Step 1: Modeling the causal mechanism

We create a dataset following a causal graph based on the frontdoor criterion. That is, there is no direct effect of the treatment on outcome; all effect is mediated through the frontdoor variable FD0.

[3]:
model = CausalModel(df,
                    data["treatment_name"],data["outcome_name"],
                    data["gml_graph"],
                   missing_nodes_as_confounders=True,
                   logging_level=logging.INFO)

model.view_model()
from IPython.display import Image, display
display(Image(filename="causal_model.png"))
INFO:dowhy.causal_model:Model to find the causal effect of treatment ['v0'] on outcome ['y']
../_images/example_notebooks_dowhy_mediation_analysis_5_1.png

Step 2: Identifying the natural direct and indirect effects

We use the estimand_type argument to specify that the target estimand should be for a natural direct effect or the natural indirect effect. For definitions, see Interpretation and Identification of Causal Mediation by Judea Pearl.

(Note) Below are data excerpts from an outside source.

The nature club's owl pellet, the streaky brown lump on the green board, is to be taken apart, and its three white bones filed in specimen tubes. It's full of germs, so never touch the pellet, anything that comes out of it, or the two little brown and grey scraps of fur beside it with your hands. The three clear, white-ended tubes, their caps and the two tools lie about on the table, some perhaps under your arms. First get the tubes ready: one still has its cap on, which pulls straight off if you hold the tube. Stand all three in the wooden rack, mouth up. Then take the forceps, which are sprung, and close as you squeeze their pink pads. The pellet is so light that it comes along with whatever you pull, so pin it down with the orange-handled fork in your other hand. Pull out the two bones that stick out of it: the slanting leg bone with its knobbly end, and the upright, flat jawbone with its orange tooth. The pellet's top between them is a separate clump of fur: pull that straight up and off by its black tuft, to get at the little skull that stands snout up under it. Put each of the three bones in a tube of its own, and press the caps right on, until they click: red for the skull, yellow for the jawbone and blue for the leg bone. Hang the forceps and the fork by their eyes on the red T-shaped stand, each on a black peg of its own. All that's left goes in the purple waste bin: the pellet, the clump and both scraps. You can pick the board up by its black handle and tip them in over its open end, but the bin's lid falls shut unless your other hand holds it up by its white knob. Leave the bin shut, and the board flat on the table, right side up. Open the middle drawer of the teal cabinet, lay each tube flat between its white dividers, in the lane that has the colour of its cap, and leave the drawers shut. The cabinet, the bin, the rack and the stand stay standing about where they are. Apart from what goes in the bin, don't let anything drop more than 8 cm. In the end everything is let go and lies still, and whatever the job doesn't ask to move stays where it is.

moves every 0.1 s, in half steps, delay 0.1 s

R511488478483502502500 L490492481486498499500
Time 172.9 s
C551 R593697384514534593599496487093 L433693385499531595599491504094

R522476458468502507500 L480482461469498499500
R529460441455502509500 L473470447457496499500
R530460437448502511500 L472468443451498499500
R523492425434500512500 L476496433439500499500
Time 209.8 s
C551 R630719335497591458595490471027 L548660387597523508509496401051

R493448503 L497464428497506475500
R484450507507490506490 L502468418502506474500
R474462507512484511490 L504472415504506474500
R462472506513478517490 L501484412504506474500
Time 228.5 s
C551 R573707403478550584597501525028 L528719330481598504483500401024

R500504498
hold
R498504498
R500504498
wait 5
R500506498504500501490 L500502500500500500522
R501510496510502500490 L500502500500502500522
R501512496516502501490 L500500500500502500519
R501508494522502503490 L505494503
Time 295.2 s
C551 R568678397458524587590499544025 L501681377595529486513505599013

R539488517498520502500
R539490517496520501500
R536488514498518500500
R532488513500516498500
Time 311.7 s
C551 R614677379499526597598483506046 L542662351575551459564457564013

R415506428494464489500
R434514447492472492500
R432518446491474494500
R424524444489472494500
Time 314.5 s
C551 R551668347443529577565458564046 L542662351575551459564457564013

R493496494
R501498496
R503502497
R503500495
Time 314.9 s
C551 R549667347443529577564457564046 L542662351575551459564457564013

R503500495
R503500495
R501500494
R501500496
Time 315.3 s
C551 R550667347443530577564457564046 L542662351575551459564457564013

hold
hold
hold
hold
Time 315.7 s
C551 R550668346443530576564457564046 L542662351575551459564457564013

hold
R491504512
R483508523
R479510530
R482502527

Natural direct effect: Effect due to the path v0->y

Natural indirect effect: Effect due to the path v0->FD0->y (mediated by FD0).

[4]:
# Natural direct effect (nde)
identified_estimand_nde = model.identify_effect(estimand_type="nonparametric-nde",
                                            proceed_when_unidentifiable=True)
print(identified_estimand_nde)
WARNING:dowhy.causal_identifier:If this is observed data (not from a randomized experiment), there might always be missing confounders. Causal effect cannot be identified perfectly.
INFO:dowhy.causal_identifier:Continuing by ignoring these unobserved confounders because proceed_when_unidentifiable flag is True.
INFO:dowhy.causal_identifier:Mediators for treatment and outcome:['FD0']
INFO:dowhy.causal_identifier:All common causes are observed. Causal effect can be identified.
INFO:dowhy.causal_identifier:All common causes are observed. Causal effect can be identified.
Estimand type: nonparametric-nde

### Estimand : 1
Estimand name: mediation
Estimand expression:
Expectation(Derivative(y|FD0, [v0]))
Estimand assumption 1, Mediation: FD0 intercepts (blocks) all directed paths from v0 to y except the path {v0}→{y}.
Estimand assumption 2, First-stage-unconfoundedness: If U→{v0} and U→{FD0} then P(FD0|v0,U) = P(FD0|v0)
Estimand assumption 3, Second-stage-unconfoundedness: If U→{FD0} and U→{y} then P(y|FD0, v0, U) = P(y|FD0, v0)

[5]:
# Natural indirect effect (nie)
identified_estimand_nie = model.identify_effect(estimand_type="nonparametric-nie",
                                            proceed_when_unidentifiable=True)
print(identified_estimand_nie)
WARNING:dowhy.causal_identifier:If this is observed data (not from a randomized experiment), there might always be missing confounders. Causal effect cannot be identified perfectly.
INFO:dowhy.causal_identifier:Continuing by ignoring these unobserved confounders because proceed_when_unidentifiable flag is True.
INFO:dowhy.causal_identifier:Mediators for treatment and outcome:['FD0']
INFO:dowhy.causal_identifier:All common causes are observed. Causal effect can be identified.
INFO:dowhy.causal_identifier:All common causes are observed. Causal effect can be identified.
Estimand type: nonparametric-nie

### Estimand : 1
Estimand name: mediation
Estimand expression:
Expectation(Derivative(y, [FD0])*Derivative([FD0], [v0]))
Estimand assumption 1, Mediation: FD0 intercepts (blocks) all directed paths from v0 to y except the path {v0}→{y}.
Estimand assumption 2, First-stage-unconfoundedness: If U→{v0} and U→{FD0} then P(FD0|v0,U) = P(FD0|v0)
Estimand assumption 3, Second-stage-unconfoundedness: If U→{FD0} and U→{y} then P(y|FD0, v0, U) = P(y|FD0, v0)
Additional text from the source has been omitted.